536870912 bytes; average: 376us; min: 364us; max: 473us

(100 runs for every size.) This is a fairly pessimistic measurement, as I am even launching a kernel and doing a (single) write to the memory block - it is unlikely there is any delayed/lazy allocation going on. It does not seem that there is any significant correlation between memory size and allocation cost. Nor should there be - it's just bookkeeping, after all.

> You should go a bit further and allow embedding C code for performance oriented users.

This would have the same effect as embedding assembly into C code, i.e. it basically makes everything nearby off-limits for optimisation. It's even worse in Futhark than for a C compiler, since Futhark depends much more heavily on automatic program transformation. It may be possible to permit very simple near-scalar C functions, but at that point I'm not sure it's worth it any more. Futhark is a perfectly capable scalar language.

> That is interesting. Can Futhark be used as a library apart from Haskell (in which it is written)?

I think we are talking about different things. If you mean can the Futhark compiler be used as a library, then no. Futhark is very much an ahead-of-time language, and not suitable for run-time code generation. In fact, Futhark is a bit of a counter-reaction to the run-time-code-generating embedded languages that were popular in the FP community some years ago. I think the results we have obtained (both in performance and language ergonomics) have validated this approach, but of course it also means we have to make some sacrifices.

What Futhark can do is generate (ahead-of-time) library code that can be used by other languages, without paying the setup/teardown cost (or copying to/from GPU) every time you call a Futhark function from some other language. This works well enough to support real-time applications like particle toys[0] or webcam filters[1], although low latency isn't really what Futhark is built for.

[0]: https://github.com/Athas/diving-beet

[1]: https://github.com/nqpz/futcam

Have you considered looking at something like Obsidian[2]? It is a much lower level functional language that directly exposes GPU concepts. While Obsidian is Haskell-specific, there is a successor called FCL[3] that is standalone. Unlike Futhark, these languages do not depend on aggressive and expensive compiler transformations, and therefore may be a better fit for embedding.

[2]: https://hackage.haskell.org/package/Obsidian [3]: https://github.com/dybber/fcl

abstractcontrol · on June 26, 2017

> It does not seem that there is any significant correlation between memory size and allocation cost. Nor should there be - it's just bookkeeping, after all.

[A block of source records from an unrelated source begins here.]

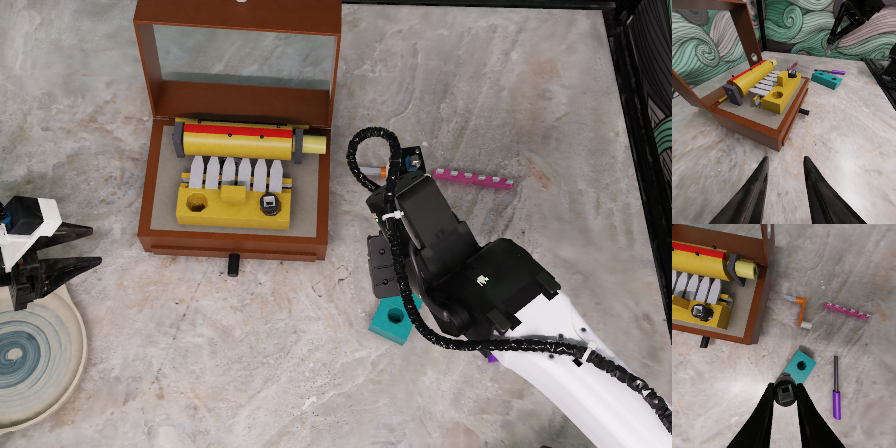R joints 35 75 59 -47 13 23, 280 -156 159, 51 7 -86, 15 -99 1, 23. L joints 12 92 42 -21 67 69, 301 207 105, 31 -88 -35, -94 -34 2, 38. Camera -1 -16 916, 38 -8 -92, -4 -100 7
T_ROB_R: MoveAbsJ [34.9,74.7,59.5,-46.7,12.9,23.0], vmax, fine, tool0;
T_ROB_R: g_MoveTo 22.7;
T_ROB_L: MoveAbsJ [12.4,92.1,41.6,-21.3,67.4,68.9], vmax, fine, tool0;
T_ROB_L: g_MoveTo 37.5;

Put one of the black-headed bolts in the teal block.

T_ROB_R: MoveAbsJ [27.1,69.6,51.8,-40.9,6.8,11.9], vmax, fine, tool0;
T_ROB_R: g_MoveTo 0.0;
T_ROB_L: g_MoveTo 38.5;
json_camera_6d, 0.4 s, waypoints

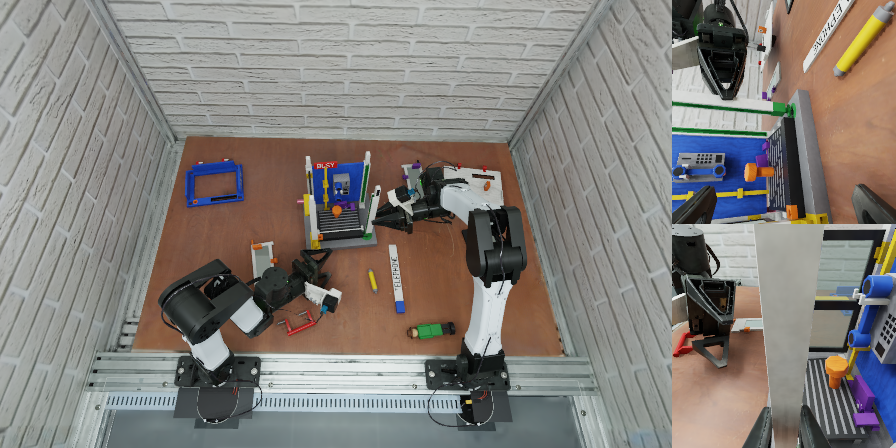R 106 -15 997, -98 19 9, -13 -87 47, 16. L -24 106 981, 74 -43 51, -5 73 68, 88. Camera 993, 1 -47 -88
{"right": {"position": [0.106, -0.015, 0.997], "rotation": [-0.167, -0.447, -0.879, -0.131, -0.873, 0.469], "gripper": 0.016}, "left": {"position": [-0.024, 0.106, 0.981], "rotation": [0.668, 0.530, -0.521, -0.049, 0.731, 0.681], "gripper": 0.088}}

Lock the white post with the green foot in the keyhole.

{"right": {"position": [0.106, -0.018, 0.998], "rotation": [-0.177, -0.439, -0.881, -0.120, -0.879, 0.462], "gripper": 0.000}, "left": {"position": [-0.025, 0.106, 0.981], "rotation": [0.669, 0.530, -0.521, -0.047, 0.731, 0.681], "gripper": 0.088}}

I guess this explains your lack of concern about memory pooling. I am going to have to do some research to see if OpenCL does pooling natively, but I can assure you that this is not the behavior on Cuda devices. I can't really get your example to compile right now, but I'll look into it later.

Also you are right that is strange that allocations are so slow on Cuda.

But if it turns out that OpenCL is doing pooling behind the scenes, this is going to be an issue for you when you decide to do a Cuda backend because the performance profile will start to get dominated by allocations.

> This would have the same effect as embedding assembly into C code, i.e. it basically makes everything nearby off-limits for optimisation.

This is true, but that would also be the case if you were using an FFI. Being able to embed C code would shorten that path a bit by not requiring the user to compile a code fragment to a .dll before invoking it.

> In fact, Futhark is a bit of a counter-reaction to the run-time-code-generating embedded languages that were popular in the FP community some years ago.

Hmmm...I never heard about this. But Then again, relatively speaking I haven't been programming that long.

> Have you considered looking at something like Obsidian[2]? It is a much lower level functional language that directly exposes GPU concepts. While Obsidian is Haskell-specific, there is a successor called FCL[3] that is standalone. Unlike Futhark, these languages do not depend on aggressive and expensive compiler transformations, and therefore may be a better fit for embedding.

I can't find any documentation for Obsidian, but there is a paper for FCL in the Github, so I'll look at that.